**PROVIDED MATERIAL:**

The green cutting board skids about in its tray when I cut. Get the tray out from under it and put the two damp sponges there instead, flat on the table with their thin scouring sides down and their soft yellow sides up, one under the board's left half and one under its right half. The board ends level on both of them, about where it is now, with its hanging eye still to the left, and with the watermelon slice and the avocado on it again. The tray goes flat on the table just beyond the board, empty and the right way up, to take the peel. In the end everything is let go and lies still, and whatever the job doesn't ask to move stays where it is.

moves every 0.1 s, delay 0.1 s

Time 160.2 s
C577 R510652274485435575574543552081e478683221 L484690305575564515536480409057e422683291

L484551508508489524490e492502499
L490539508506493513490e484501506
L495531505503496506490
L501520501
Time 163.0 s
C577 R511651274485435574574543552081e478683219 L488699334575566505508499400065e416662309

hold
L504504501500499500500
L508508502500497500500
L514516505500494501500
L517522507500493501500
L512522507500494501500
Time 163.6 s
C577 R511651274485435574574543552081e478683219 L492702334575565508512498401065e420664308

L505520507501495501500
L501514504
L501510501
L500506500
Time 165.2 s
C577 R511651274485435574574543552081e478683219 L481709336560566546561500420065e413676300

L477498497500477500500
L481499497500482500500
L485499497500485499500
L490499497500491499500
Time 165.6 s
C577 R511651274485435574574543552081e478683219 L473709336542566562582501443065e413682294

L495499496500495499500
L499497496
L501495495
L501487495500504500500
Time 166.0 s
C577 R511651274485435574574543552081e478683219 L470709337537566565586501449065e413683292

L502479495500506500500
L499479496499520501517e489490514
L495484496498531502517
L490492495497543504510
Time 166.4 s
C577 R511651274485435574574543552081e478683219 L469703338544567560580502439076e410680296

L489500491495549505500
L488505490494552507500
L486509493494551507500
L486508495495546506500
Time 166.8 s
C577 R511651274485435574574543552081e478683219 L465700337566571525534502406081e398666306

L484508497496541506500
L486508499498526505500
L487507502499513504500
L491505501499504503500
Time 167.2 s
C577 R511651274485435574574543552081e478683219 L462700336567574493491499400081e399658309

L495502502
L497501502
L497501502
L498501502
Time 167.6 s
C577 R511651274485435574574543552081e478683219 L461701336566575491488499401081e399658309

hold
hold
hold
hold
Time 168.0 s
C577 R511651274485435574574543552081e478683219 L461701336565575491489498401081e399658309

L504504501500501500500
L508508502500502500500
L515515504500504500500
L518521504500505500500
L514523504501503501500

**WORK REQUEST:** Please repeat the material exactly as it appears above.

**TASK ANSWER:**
The green cutting board skids about in its tray when I cut. Get the tray out from under it and put the two damp sponges there instead, flat on the table with their thin scouring sides down and their soft yellow sides up, one under the board's left half and one under its right half. The board ends level on both of them, about where it is now, with its hanging eye still to the left, and with the watermelon slice and the avocado on it again. The tray goes flat on the table just beyond the board, empty and the right way up, to take the peel. In the end everything is let go and lies still, and whatever the job doesn't ask to move stays where it is.

moves every 0.1 s, delay 0.1 s

Time 160.2 s
C577 R510652274485435575574543552081e478683221 L484690305575564515536480409057e422683291

L484551508508489524490e492502499
L490539508506493513490e484501506
L495531505503496506490
L501520501
Time 163.0 s
C577 R511651274485435574574543552081e478683219 L488699334575566505508499400065e416662309

hold
L504504501500499500500
L508508502500497500500
L514516505500494501500
L517522507500493501500
L512522507500494501500
Time 163.6 s
C577 R511651274485435574574543552081e478683219 L492702334575565508512498401065e420664308

L505520507501495501500
L501514504
L501510501
L500506500
Time 165.2 s
C577 R511651274485435574574543552081e478683219 L481709336560566546561500420065e413676300

L477498497500477500500
L481499497500482500500
L485499497500485499500
L490499497500491499500
Time 165.6 s
C577 R511651274485435574574543552081e478683219 L473709336542566562582501443065e413682294

L495499496500495499500
L499497496
L501495495
L501487495500504500500
Time 166.0 s
C577 R511651274485435574574543552081e478683219 L470709337537566565586501449065e413683292

L502479495500506500500
L499479496499520501517e489490514
L495484496498531502517
L490492495497543504510
Time 166.4 s
C577 R511651274485435574574543552081e478683219 L469703338544567560580502439076e410680296

L489500491495549505500
L488505490494552507500
L486509493494551507500
L486508495495546506500
Time 166.8 s
C577 R511651274485435574574543552081e478683219 L465700337566571525534502406081e398666306

L484508497496541506500
L486508499498526505500
L487507502499513504500
L491505501499504503500
Time 167.2 s
C577 R511651274485435574574543552081e478683219 L462700336567574493491499400081e399658309

L495502502
L497501502
L497501502
L498501502
Time 167.6 s
C577 R511651274485435574574543552081e478683219 L461701336566575491488499401081e399658309

hold
hold
hold
hold
Time 168.0 s
C577 R511651274485435574574543552081e478683219 L461701336565575491489498401081e399658309

L504504501500501500500
L508508502500502500500
L515515504500504500500
L518521504500505500500
L514523504501503501500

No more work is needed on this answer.